Key to accurate modeling was the implementation of a combined intralaminar/interlaminar damage framework, capturing both matrix cracking and interfacial failure. Pearce et al. [52] and Perogamvros et al. [53] extended this to high-rate loading, using stacked-shell models and rate-sensitive cohesive laws to reflect dynamic pull-through behavior. Experimental validation confirmed that increased loading rate tends to raise pull-through resistance slightly due to strain rate sensitivity of the matrix. Zhang et al. [54] examined four-point bending of multi-bolt CFRP flanges, capturing partial pull-through and associated delamination in a C-beam geometry. The numerical results showed high correlation with DIC data and microscopy, reinforcing the value of combined experimental-numerical investigation. Montagne et al. [55] conducted comprehensive numerical and experimental analyses of single-lap bolted joints made from carbon-epoxy laminates, demonstrating strong agreement between numerical predictions and experimental results for stiffness and failure loads. However, differences were noted in accurately capturing transitions between shear-out and bearing failures based on geometric parameters. Similarly, Liu et al. [56] developed a progressive failure model utilizing continuum damage mechanics that closely matched experimental load-displacement curves for single-bolt composite joints. Their findings highlighted the model’s capability to accurately predict initiation and progression of damage, including matrix cracking and delamination, critical for joint strength predictions. Further detailed finite element investigations by Stocchi et al. [57] and Giannopoulos et al. [58] highlighted the critical role of bolt torque and preload effects on composite joint strength and damage evolution, reinforcing the necessity to incorporate realistic boundary conditions and fastener interactions in numerical simulations.
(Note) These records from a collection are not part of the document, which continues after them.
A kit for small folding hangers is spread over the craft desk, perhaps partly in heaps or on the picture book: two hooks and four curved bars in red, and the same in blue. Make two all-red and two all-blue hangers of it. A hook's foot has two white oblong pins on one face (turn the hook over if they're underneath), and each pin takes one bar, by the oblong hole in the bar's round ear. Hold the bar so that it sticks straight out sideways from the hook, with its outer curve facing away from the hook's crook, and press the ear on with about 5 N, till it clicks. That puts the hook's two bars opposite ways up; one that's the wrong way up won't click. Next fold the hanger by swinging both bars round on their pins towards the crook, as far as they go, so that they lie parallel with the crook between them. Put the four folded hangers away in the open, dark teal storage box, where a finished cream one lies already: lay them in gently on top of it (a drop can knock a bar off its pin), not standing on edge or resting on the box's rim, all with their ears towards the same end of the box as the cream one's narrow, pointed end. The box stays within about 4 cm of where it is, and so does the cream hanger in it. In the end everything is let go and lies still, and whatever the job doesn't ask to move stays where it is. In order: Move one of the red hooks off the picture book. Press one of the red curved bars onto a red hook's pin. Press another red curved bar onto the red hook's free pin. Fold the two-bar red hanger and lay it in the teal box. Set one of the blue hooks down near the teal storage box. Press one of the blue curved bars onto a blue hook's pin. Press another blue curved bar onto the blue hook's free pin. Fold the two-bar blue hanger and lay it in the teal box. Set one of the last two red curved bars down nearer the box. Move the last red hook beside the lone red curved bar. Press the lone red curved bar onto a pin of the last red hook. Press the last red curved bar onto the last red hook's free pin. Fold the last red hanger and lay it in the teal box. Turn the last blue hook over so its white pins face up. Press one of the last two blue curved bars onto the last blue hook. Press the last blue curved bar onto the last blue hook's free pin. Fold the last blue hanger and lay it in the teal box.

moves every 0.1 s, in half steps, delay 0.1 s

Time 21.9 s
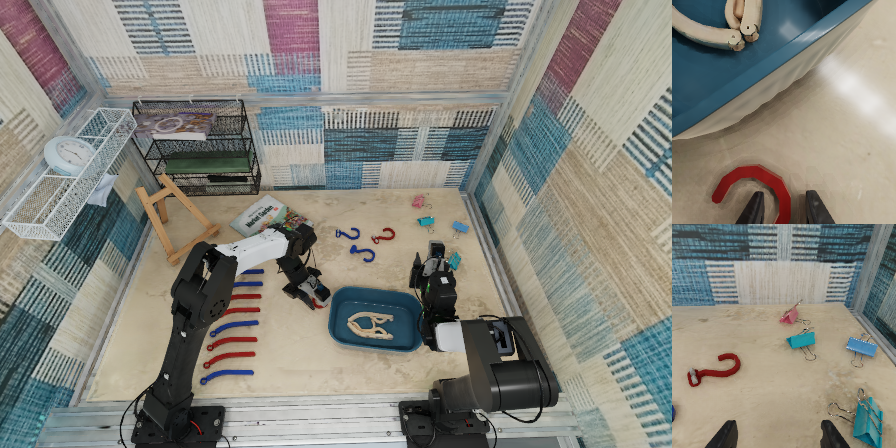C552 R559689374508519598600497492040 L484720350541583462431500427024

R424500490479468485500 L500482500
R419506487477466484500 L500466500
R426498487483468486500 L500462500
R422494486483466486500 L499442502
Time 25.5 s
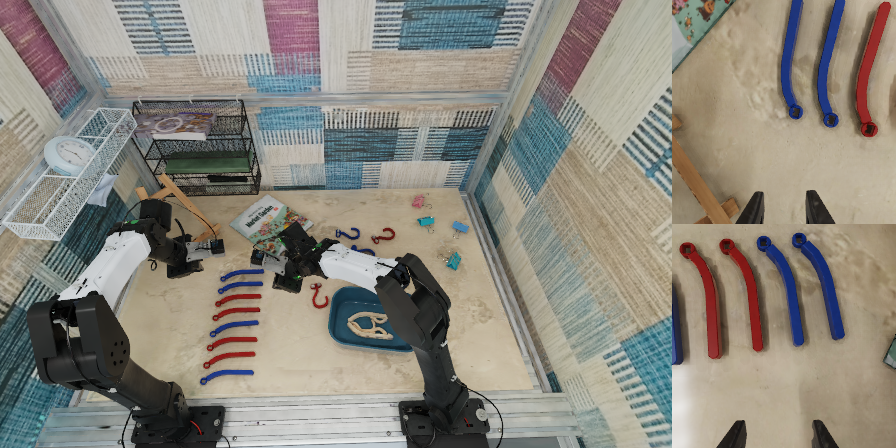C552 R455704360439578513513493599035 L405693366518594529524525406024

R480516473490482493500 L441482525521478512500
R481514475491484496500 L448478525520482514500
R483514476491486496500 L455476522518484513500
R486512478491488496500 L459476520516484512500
In summary, shear tear-out and pull-through failures can be modeled successfully using progressive failure analysis and cohesive zone modeling. Accurate prediction requires a realistic representation of bolt contact, edge geometry, laminate layup, and interlaminar properties. These modes are highly sensitive to bolt preload, edge margins, and localized laminate damage – all of which must be properly characterized in the model. (No separate table is provided for Section 3.2, as many tear-out and pull-through studies are also covered under bolted joint results in Table 1, and their accuracy falls in similar ranges.)

Open-hole tension (OHT) and bearing failure modes are classic scenarios used to assess the tensile performance and damage tolerance of composite laminates. These failure modes are commonly observed in mechanical joints and stress concentrators and are among the best-studied cases in the literature. In OHT specimens, a central hole introduces stress concentrations that initiate damage. The dominant failure mode depends on laminate layup, hole size, width-to-diameter ratio (w/D), and specimen geometry. Common failure mechanisms include net-tension (fracture across the ligament), shear-out (at low edge distances), and bearing (localized compression damage around the hole). Linear failure criteria such as Tsai-Wu and Hashin can predict the location of first-ply failure around the hole, but often underestimate ultimate strength. This is because after the first matrix cracks, load is redistributed to adjacent plies and damage can grow progressively. Progressive damage modeling (PDM), combined with cohesive elements at the hole interface, better captures this evolution. Yoon et al. [34] performed experiments and FE simulations on single-shear bolted joints in CFRP laminates, showing that for specimens with sufficient edge distance, bearing failure dominated and was gradual. For specimens with lower interlaminar strength, splitting and net-tension occurred instead. Their numerical model combined Hashin-based failure criteria with cohesive elements near the hole and predicted the observed failure mode transitions well.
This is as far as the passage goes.